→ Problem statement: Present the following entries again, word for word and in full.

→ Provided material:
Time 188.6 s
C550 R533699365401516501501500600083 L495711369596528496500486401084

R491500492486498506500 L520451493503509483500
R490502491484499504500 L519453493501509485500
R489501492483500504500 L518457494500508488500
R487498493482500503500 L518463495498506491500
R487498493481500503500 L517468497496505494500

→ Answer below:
Time 188.6 s
C550 R533699365401516501501500600083 L495711369596528496500486401084

R491500492486498506500 L520451493503509483500
R490502491484499504500 L519453493501509485500
R489501492483500504500 L518457494500508488500
R487498493482500503500 L518463495498506491500
R487498493481500503500 L517468497496505494500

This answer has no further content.